Saccharopolyspora spinosa

Scientific classification
- Domain: Bacteria
- Kingdom: Bacillati
- Phylum: Actinomycetota
- Class: Actinomycetes
- Order: Pseudonocardiales
- Family: Pseudonocardiaceae
- Genus: Saccharopolyspora
- Species: S. spinosa
- Binomial name: Saccharopolyspora spinosa Mertz and Yao 1990

= Saccharopolyspora spinosa =

- Authority: Mertz and Yao 1990

Species of bacterium

Saccharopolyspora spinosa is a species of actinobacterium first isolated from an abandoned sugar mill in the Virgin Islands.
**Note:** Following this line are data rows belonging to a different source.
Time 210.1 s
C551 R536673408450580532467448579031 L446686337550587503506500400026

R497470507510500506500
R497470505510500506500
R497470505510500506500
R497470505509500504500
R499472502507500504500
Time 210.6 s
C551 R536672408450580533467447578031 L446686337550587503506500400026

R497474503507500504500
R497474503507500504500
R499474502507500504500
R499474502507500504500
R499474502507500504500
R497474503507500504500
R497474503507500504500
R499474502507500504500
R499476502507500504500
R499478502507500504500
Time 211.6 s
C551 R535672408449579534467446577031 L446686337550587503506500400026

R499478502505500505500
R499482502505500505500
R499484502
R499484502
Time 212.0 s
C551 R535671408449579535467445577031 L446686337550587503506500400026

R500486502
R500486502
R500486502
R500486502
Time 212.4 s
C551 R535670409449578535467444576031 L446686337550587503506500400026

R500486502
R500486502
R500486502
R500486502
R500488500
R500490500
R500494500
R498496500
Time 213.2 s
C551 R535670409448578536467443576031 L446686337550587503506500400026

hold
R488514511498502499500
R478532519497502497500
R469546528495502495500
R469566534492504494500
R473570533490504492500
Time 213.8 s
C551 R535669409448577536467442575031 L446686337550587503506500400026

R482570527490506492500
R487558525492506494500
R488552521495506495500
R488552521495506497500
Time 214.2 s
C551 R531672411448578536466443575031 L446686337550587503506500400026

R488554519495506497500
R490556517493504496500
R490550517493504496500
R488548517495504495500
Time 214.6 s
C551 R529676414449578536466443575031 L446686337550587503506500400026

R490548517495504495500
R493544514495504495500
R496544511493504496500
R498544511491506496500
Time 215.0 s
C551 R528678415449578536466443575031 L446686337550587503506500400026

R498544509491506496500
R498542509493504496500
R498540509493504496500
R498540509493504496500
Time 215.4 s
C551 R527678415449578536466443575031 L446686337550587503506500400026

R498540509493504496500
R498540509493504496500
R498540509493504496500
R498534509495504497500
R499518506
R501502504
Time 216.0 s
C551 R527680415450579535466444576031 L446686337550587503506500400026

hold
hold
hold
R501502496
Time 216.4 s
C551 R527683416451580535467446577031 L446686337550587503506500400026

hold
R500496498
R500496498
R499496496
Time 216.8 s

It was discovered and described by researchers Mertz and Yao while collecting specimens to be screened for novel antibiotics. It develops aerial, pale, yellowish pink hyphae and bears long chains of spores encased in spiny spore sheaths. It can also reproduce by fragmentation in an aqueous environment. Its type strain is A83543.1 (= NRRL 18395).

Saccharopolyspora spinosa is the source of a family of insecticidal compounds called spinosyns. They act as neurotoxins by activation of nicotinic acetylcholine receptors in insects. The insecticide Spinetoram is composed of two synthetic derivatives of spinosyns.